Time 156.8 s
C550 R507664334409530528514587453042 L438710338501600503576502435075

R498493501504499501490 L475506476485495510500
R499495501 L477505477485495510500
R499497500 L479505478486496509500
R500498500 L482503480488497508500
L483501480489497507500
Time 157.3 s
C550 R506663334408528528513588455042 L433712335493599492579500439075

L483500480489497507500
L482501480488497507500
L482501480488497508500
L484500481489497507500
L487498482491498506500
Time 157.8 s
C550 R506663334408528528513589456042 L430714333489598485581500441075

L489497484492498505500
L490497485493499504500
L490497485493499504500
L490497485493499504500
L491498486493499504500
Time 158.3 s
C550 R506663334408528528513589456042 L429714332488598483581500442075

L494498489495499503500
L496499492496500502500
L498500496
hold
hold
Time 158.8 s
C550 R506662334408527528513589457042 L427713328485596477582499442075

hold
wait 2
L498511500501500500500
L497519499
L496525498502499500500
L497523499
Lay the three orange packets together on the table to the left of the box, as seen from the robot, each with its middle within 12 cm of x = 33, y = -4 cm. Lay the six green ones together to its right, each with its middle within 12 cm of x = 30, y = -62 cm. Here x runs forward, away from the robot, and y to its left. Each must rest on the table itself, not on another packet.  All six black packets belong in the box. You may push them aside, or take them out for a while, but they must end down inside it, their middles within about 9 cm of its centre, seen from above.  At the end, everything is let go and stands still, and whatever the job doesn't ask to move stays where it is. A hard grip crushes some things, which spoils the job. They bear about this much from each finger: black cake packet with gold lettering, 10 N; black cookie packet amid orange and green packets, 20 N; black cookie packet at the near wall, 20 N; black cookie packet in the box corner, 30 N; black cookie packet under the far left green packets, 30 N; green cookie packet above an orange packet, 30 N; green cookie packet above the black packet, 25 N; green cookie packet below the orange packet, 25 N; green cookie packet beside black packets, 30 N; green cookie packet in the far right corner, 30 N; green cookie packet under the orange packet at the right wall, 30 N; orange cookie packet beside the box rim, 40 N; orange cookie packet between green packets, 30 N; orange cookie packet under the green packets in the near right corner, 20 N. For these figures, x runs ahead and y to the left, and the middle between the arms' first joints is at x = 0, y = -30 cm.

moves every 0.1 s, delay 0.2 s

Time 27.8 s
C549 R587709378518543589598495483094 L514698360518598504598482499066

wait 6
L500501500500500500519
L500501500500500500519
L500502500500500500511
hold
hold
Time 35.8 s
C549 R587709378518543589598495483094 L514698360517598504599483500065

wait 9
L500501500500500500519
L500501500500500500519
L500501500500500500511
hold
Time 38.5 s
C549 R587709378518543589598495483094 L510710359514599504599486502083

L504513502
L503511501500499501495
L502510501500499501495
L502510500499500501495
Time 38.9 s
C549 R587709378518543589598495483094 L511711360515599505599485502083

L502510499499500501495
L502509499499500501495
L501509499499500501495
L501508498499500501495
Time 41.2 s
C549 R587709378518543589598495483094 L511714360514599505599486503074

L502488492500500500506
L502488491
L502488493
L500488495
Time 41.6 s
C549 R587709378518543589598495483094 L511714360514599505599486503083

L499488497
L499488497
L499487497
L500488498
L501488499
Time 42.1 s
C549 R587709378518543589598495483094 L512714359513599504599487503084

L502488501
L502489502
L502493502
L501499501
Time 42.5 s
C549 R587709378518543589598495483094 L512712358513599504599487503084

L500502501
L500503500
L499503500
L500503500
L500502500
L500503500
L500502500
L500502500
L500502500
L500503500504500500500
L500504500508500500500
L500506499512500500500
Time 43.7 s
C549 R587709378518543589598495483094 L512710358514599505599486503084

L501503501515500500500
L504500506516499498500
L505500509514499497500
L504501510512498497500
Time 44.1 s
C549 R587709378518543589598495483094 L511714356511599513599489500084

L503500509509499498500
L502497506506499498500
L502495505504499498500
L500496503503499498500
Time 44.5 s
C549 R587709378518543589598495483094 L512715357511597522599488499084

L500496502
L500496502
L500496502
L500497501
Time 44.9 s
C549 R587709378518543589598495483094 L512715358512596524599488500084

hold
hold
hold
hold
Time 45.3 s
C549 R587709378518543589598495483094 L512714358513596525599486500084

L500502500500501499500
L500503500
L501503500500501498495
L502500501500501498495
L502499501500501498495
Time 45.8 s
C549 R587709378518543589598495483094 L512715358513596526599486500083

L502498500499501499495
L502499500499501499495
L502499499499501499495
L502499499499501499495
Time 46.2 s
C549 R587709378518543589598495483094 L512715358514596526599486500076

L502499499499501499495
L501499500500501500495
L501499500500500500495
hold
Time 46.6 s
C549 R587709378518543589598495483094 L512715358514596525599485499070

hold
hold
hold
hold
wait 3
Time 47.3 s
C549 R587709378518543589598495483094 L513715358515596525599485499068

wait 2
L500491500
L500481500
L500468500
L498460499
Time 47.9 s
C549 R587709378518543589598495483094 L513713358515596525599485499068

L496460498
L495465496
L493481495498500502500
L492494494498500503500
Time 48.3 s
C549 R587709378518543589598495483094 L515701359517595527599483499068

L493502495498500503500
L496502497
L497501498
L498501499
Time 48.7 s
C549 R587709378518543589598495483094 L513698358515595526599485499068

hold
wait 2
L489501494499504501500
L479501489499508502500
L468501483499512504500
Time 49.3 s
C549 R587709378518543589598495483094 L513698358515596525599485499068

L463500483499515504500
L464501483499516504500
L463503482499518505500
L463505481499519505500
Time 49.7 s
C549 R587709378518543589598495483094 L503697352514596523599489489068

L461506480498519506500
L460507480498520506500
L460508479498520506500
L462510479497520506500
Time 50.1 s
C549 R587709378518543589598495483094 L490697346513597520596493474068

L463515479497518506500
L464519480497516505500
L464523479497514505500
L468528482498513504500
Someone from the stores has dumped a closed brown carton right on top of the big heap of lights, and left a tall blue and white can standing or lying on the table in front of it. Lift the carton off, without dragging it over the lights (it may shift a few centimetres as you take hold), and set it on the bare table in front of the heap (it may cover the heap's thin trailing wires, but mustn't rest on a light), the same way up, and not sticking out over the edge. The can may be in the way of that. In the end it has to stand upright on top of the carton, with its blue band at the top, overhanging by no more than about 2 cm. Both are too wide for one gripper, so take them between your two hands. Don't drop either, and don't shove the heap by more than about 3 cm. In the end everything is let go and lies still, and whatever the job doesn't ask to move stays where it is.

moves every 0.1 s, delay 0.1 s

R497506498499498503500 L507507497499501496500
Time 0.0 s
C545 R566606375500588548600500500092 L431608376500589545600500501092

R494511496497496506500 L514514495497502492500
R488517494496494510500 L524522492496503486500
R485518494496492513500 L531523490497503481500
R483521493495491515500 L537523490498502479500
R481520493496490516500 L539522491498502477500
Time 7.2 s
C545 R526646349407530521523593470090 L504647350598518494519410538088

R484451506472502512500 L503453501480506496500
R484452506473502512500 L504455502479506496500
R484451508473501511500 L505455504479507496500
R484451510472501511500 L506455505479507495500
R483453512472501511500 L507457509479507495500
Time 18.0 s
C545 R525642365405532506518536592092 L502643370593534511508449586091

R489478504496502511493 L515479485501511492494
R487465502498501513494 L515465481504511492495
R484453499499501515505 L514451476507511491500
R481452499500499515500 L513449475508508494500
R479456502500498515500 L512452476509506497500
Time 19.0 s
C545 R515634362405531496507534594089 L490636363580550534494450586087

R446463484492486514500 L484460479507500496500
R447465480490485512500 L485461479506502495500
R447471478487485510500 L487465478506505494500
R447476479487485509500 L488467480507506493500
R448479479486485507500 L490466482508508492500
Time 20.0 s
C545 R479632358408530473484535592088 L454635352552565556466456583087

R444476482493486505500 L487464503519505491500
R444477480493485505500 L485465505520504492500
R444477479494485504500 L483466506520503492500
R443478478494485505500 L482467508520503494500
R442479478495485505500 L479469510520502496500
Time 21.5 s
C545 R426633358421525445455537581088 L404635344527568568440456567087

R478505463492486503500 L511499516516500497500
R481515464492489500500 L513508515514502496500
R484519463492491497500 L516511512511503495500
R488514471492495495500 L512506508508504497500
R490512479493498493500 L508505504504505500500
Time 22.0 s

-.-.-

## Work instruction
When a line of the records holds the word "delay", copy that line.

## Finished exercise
moves every 0.1 s, delay 0.2 s
moves every 0.1 s, delay 0.1 s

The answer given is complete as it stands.